Considérée comme étant une importation occidentale qui irait à l’encontre de certaines valeurs africaines, le féminisme semble être un concept méconnu sur le continent. Il s’agirait pour beaucoup d’un néo-phénomène exclusivement réservé aux femmes rebelles qui souhaiteraient vivre un idéal occidental. Pourtant les luttes contre le sexisme et le patriarcat ont existé en Afrique longtemps avant la conceptualisation du féminisme. Des femmes, mais aussi des hommes ont lutté dans l’objectif de révéler tout le potentiel de la femme africaine et de lui donner la place qu’elle mérite.
Le féminisme entendu comme la lutte contre les discriminations faites aux femmes est une conception ancienne en Afrique. Longtemps avant ce que la littérature appelle “la première vague féministe‘’[1] et qui correspond à la reconnaissance de quelques droits notamment le droit de vote aux femmes occidentales dans les 19e et 20e siècles, de nombreuses sociétés africaines avaient déjà accordé une véritable place de choix à la femme.
En Afrique, de l’antiquité à aujourd’hui, des femmes puissantes ont dirigé des royaumes, été des cheftaines de guerres et donc dirigé des armées. La femme africaine antique avait aussi un rôle économique et religieux. Citons par exemple les reines Ndeté Yalla du Sénégal (elle vécut au 19e siècle, de 1810 à 1860), Ranavalona III de Madagascar (elle régna du 30 juillet 1883 au 28 février 1897), la reine Akan encore appelée la mère du peuple Baoulé de Côte d’Ivoire qui vécut au 18e siècle et Ana Nzinga véritable symbole nationale en Angola qui vécut de 1583 à 1663. Cette liste pourrait être complétée par des femmes d’influence telles Efunroye Tinubu (1807-1887) au Nigeria et Nefertiti au 14e siècle avant Jésus-Christ en Egypte. Les responsabilités confiées à ces femmes ne sont pas des rôles de survie mais des rôles importants en ceci qu’elles contribuaient entièrement et pleinement au développement de leur nation respective.[2]

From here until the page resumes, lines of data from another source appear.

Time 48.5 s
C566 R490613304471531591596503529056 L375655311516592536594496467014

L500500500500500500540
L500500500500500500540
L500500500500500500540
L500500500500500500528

Au Bénin, les très réputées Minon encore appelées les Amazones (17e au 19e siècle) ont été des guerrières d’exception dont « l’incroyable courage et audace » a été reconnu par les envahisseurs français. Et ici encore, l’histoire démontre bien que certaines sociétés africaines confiaient les rôles politiques, de défense nationale, de sécurité aux femmes. C’est en effet, une reine, la reine Tasi Hangbè[3] (ou Nan Hangbe), sœur jumelle du roi Houessou Akaba qui crée le corps des Minon du Dahomey; régiment des Minon qui avait culturellement un caractère très sacré pour le peuple fon. De même, dans les sociétés traditionnelles Lébous du Sénégal, le pouvoir de décisions était exclusivement l’apanage des femmes.